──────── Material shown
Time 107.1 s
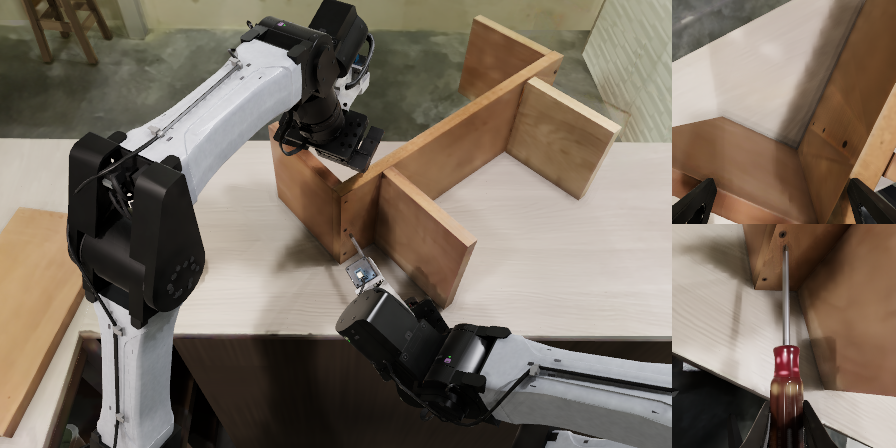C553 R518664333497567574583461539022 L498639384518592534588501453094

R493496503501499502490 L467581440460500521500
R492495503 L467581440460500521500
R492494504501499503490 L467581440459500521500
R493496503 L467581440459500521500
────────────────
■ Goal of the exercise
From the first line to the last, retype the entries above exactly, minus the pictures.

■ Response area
Time 107.1 s
C553 R518664333497567574583461539022 L498639384518592534588501453094

R493496503501499502490 L467581440460500521500
R492495503 L467581440460500521500
R492494504501499503490 L467581440459500521500
R493496503 L467581440459500521500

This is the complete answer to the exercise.